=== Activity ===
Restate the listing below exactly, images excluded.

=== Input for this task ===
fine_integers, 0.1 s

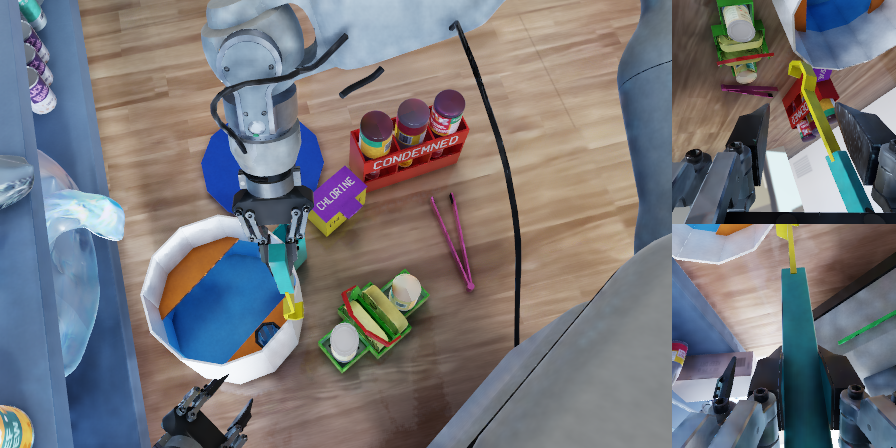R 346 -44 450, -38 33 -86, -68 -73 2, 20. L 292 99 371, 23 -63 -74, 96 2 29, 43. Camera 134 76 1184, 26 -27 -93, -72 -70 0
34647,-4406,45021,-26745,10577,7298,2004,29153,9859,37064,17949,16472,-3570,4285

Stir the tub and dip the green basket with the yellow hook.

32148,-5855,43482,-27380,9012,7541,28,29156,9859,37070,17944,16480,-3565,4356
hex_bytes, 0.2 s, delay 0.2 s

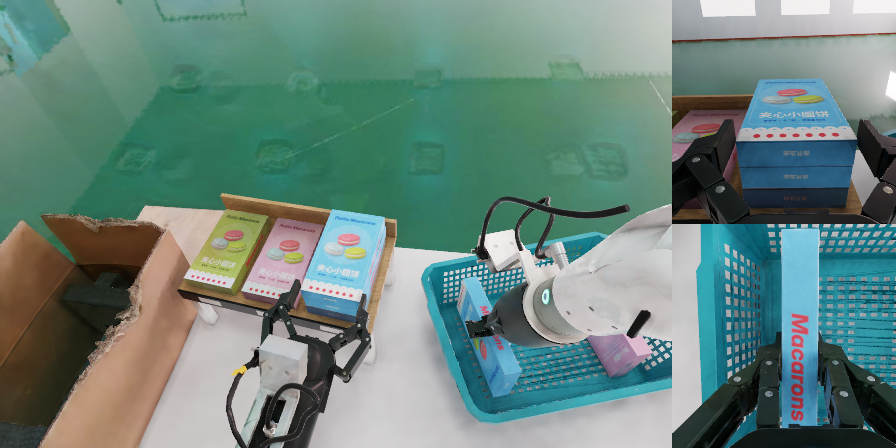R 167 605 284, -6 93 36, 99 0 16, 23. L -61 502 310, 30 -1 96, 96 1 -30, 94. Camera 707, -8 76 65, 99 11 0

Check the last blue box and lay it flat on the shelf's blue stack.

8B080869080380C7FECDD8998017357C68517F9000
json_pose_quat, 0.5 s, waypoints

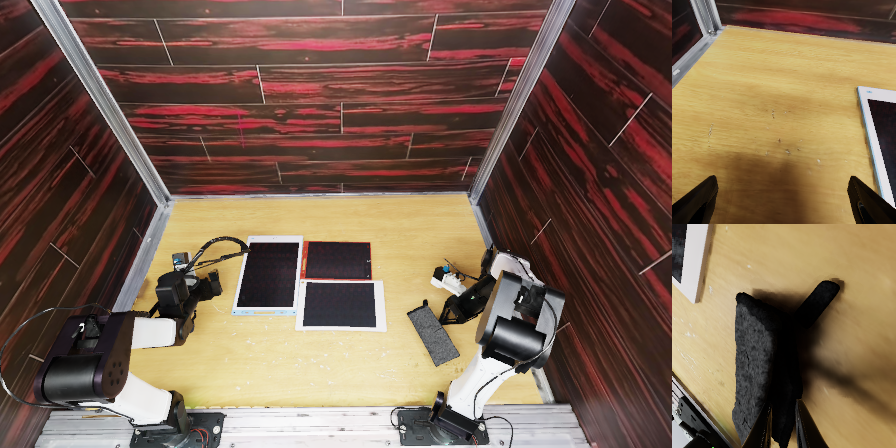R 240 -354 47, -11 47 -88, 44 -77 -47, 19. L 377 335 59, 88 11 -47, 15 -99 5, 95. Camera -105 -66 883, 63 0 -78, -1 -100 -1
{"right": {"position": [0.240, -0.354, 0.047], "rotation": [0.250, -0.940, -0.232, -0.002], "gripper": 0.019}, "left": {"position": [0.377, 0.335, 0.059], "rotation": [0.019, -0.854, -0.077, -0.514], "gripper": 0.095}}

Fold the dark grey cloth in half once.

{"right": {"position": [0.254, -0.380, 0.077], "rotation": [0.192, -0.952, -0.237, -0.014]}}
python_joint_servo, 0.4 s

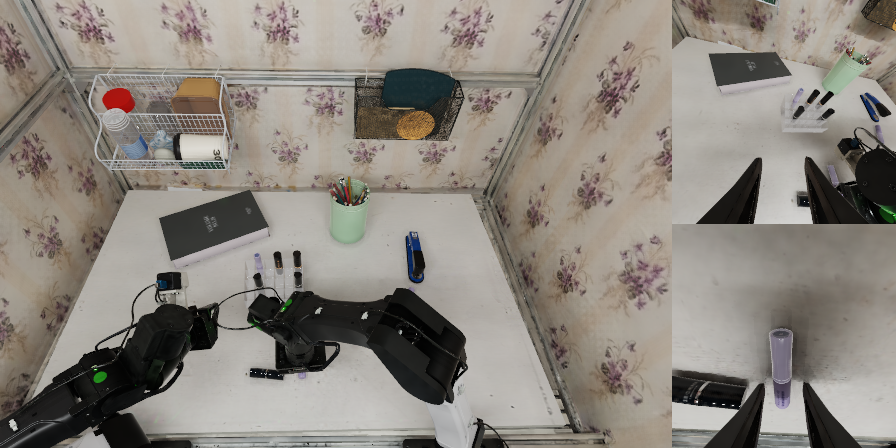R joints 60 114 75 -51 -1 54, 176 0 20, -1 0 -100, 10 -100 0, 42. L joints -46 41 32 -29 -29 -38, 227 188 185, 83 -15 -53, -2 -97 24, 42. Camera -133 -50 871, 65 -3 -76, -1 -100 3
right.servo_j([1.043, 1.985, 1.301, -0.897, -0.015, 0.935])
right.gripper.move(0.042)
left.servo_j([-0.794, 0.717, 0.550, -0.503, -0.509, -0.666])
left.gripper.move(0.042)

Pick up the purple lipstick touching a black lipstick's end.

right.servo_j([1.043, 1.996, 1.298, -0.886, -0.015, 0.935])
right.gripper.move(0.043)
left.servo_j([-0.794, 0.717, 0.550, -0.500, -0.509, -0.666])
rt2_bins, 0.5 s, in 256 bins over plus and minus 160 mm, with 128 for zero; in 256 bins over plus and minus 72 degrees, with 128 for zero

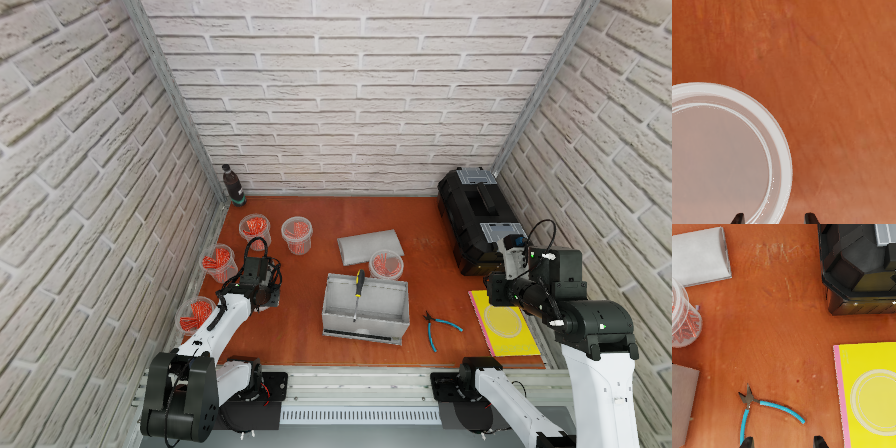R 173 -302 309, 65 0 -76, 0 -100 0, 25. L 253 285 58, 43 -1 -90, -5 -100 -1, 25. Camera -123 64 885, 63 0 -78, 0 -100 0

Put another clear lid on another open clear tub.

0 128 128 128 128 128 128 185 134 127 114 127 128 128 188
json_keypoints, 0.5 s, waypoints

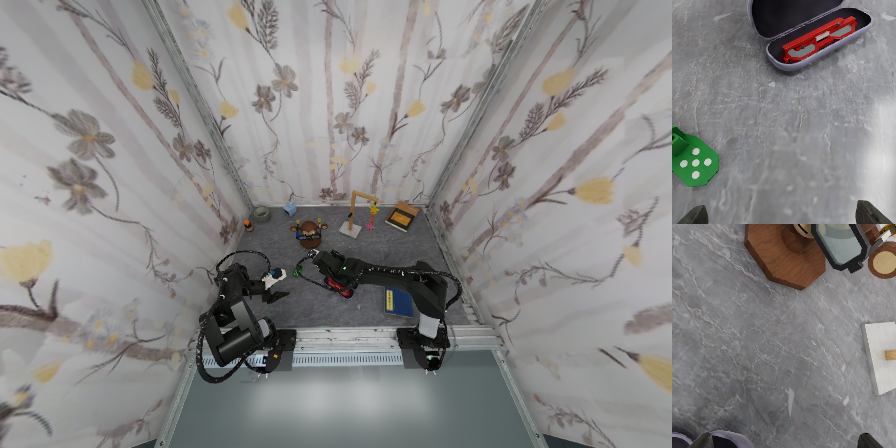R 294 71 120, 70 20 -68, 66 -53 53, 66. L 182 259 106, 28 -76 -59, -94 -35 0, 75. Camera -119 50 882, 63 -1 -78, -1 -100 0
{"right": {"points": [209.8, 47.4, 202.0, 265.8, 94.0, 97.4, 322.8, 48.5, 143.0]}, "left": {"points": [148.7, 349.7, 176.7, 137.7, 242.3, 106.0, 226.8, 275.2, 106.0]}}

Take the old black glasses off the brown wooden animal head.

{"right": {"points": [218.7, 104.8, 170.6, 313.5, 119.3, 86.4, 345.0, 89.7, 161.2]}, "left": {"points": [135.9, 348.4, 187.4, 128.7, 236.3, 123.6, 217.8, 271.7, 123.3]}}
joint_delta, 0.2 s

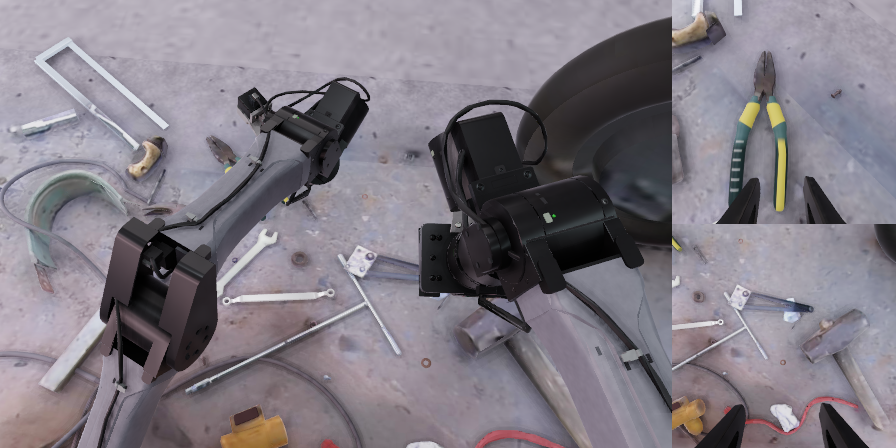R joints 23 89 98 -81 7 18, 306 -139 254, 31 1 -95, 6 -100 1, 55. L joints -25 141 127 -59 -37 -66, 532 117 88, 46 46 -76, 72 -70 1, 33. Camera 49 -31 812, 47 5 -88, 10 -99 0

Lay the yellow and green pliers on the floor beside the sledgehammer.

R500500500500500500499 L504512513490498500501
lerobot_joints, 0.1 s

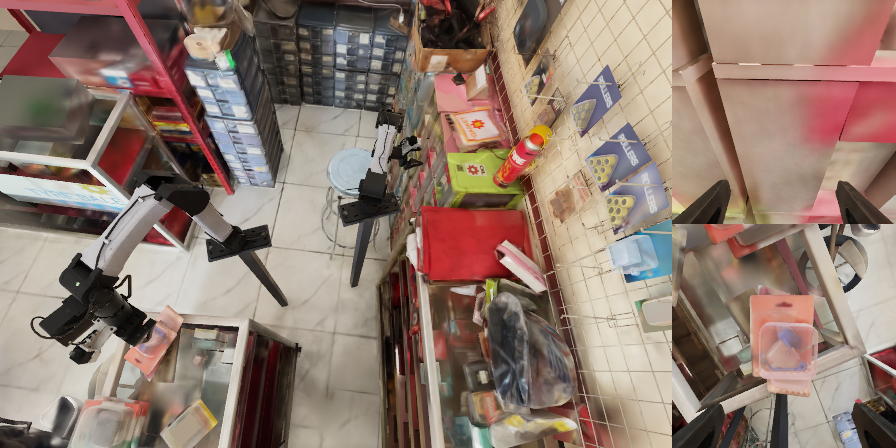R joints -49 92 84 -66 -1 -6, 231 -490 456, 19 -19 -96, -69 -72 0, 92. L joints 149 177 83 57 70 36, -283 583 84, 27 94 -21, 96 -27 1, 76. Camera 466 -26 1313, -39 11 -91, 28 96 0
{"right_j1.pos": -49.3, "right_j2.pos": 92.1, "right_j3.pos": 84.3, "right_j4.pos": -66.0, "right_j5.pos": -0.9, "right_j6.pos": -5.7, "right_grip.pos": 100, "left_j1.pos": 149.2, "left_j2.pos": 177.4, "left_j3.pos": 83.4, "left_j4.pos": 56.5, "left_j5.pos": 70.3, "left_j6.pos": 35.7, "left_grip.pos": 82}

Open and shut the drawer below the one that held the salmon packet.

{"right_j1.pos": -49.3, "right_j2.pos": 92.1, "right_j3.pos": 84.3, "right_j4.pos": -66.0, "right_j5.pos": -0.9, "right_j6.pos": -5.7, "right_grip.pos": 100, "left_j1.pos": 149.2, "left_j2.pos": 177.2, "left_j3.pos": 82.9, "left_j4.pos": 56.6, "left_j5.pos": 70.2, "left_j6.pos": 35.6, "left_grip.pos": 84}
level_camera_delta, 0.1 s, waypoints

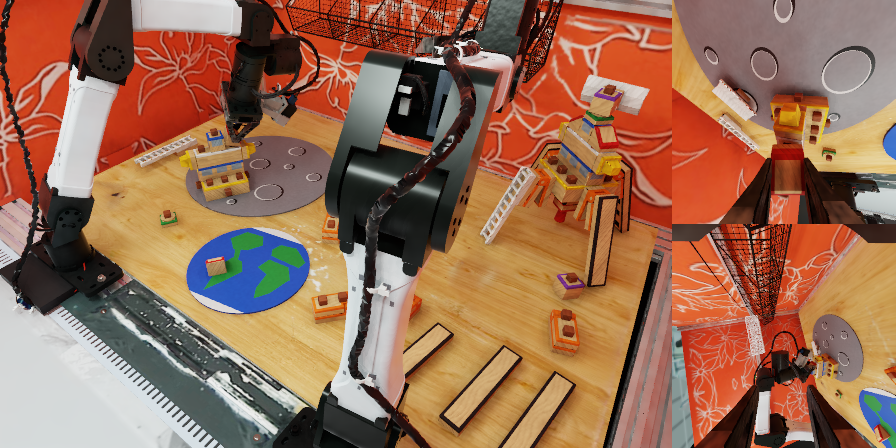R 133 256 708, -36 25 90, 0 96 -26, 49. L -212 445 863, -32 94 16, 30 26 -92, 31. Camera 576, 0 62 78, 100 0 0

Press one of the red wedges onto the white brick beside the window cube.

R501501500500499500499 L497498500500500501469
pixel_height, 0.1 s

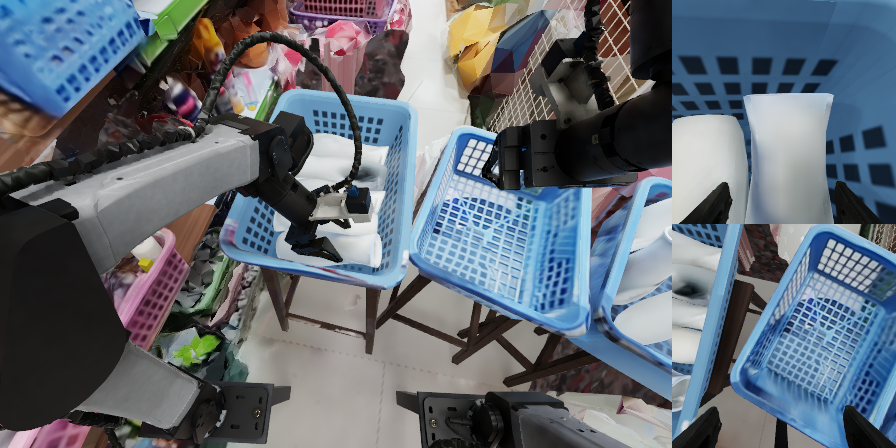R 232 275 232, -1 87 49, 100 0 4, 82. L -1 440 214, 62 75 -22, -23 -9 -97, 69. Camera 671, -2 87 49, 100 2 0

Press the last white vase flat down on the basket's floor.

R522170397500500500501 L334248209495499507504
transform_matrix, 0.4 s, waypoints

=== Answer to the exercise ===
fine_integers, 0.1 s

R 346 -44 450, -38 33 -86, -68 -73 2, 20. L 292 99 371, 23 -63 -74, 96 2 29, 43. Camera 134 76 1184, 26 -27 -93, -72 -70 0
34647,-4406,45021,-26745,10577,7298,2004,29153,9859,37064,17949,16472,-3570,4285

Stir the tub and dip the green basket with the yellow hook.

32148,-5855,43482,-27380,9012,7541,28,29156,9859,37070,17944,16480,-3565,4356
hex_bytes, 0.2 s, delay 0.2 s

R 167 605 284, -6 93 36, 99 0 16, 23. L -61 502 310, 30 -1 96, 96 1 -30, 94. Camera 707, -8 76 65, 99 11 0

Check the last blue box and lay it flat on the shelf's blue stack.

8B080869080380C7FECDD8998017357C68517F9000
json_pose_quat, 0.5 s, waypoints

R 240 -354 47, -11 47 -88, 44 -77 -47, 19. L 377 335 59, 88 11 -47, 15 -99 5, 95. Camera -105 -66 883, 63 0 -78, -1 -100 -1
{"right": {"position": [0.240, -0.354, 0.047], "rotation": [0.250, -0.940, -0.232, -0.002], "gripper": 0.019}, "left": {"position": [0.377, 0.335, 0.059], "rotation": [0.019, -0.854, -0.077, -0.514], "gripper": 0.095}}

Fold the dark grey cloth in half once.

{"right": {"position": [0.254, -0.380, 0.077], "rotation": [0.192, -0.952, -0.237, -0.014]}}
python_joint_servo, 0.4 s

R joints 60 114 75 -51 -1 54, 176 0 20, -1 0 -100, 10 -100 0, 42. L joints -46 41 32 -29 -29 -38, 227 188 185, 83 -15 -53, -2 -97 24, 42. Camera -133 -50 871, 65 -3 -76, -1 -100 3
right.servo_j([1.043, 1.985, 1.301, -0.897, -0.015, 0.935])
right.gripper.move(0.042)
left.servo_j([-0.794, 0.717, 0.550, -0.503, -0.509, -0.666])
left.gripper.move(0.042)

Pick up the purple lipstick touching a black lipstick's end.

right.servo_j([1.043, 1.996, 1.298, -0.886, -0.015, 0.935])
right.gripper.move(0.043)
left.servo_j([-0.794, 0.717, 0.550, -0.500, -0.509, -0.666])
rt2_bins, 0.5 s, in 256 bins over plus and minus 160 mm, with 128 for zero; in 256 bins over plus and minus 72 degrees, with 128 for zero

R 173 -302 309, 65 0 -76, 0 -100 0, 25. L 253 285 58, 43 -1 -90, -5 -100 -1, 25. Camera -123 64 885, 63 0 -78, 0 -100 0

Put another clear lid on another open clear tub.

0 128 128 128 128 128 128 185 134 127 114 127 128 128 188
json_keypoints, 0.5 s, waypoints

R 294 71 120, 70 20 -68, 66 -53 53, 66. L 182 259 106, 28 -76 -59, -94 -35 0, 75. Camera -119 50 882, 63 -1 -78, -1 -100 0
{"right": {"points": [209.8, 47.4, 202.0, 265.8, 94.0, 97.4, 322.8, 48.5, 143.0]}, "left": {"points": [148.7, 349.7, 176.7, 137.7, 242.3, 106.0, 226.8, 275.2, 106.0]}}

Take the old black glasses off the brown wooden animal head.

{"right": {"points": [218.7, 104.8, 170.6, 313.5, 119.3, 86.4, 345.0, 89.7, 161.2]}, "left": {"points": [135.9, 348.4, 187.4, 128.7, 236.3, 123.6, 217.8, 271.7, 123.3]}}
joint_delta, 0.2 s

R joints 23 89 98 -81 7 18, 306 -139 254, 31 1 -95, 6 -100 1, 55. L joints -25 141 127 -59 -37 -66, 532 117 88, 46 46 -76, 72 -70 1, 33. Camera 49 -31 812, 47 5 -88, 10 -99 0

Lay the yellow and green pliers on the floor beside the sledgehammer.

R500500500500500500499 L504512513490498500501
lerobot_joints, 0.1 s

R joints -49 92 84 -66 -1 -6, 231 -490 456, 19 -19 -96, -69 -72 0, 92. L joints 149 177 83 57 70 36, -283 583 84, 27 94 -21, 96 -27 1, 76. Camera 466 -26 1313, -39 11 -91, 28 96 0
{"right_j1.pos": -49.3, "right_j2.pos": 92.1, "right_j3.pos": 84.3, "right_j4.pos": -66.0, "right_j5.pos": -0.9, "right_j6.pos": -5.7, "right_grip.pos": 100, "left_j1.pos": 149.2, "left_j2.pos": 177.4, "left_j3.pos": 83.4, "left_j4.pos": 56.5, "left_j5.pos": 70.3, "left_j6.pos": 35.7, "left_grip.pos": 82}

Open and shut the drawer below the one that held the salmon packet.

{"right_j1.pos": -49.3, "right_j2.pos": 92.1, "right_j3.pos": 84.3, "right_j4.pos": -66.0, "right_j5.pos": -0.9, "right_j6.pos": -5.7, "right_grip.pos": 100, "left_j1.pos": 149.2, "left_j2.pos": 177.2, "left_j3.pos": 82.9, "left_j4.pos": 56.6, "left_j5.pos": 70.2, "left_j6.pos": 35.6, "left_grip.pos": 84}
level_camera_delta, 0.1 s, waypoints

R 133 256 708, -36 25 90, 0 96 -26, 49. L -212 445 863, -32 94 16, 30 26 -92, 31. Camera 576, 0 62 78, 100 0 0

Press one of the red wedges onto the white brick beside the window cube.

R501501500500499500499 L497498500500500501469
pixel_height, 0.1 s

R 232 275 232, -1 87 49, 100 0 4, 82. L -1 440 214, 62 75 -22, -23 -9 -97, 69. Camera 671, -2 87 49, 100 2 0

Press the last white vase flat down on the basket's floor.

R522170397500500500501 L334248209495499507504
transform_matrix, 0.4 s, waypoints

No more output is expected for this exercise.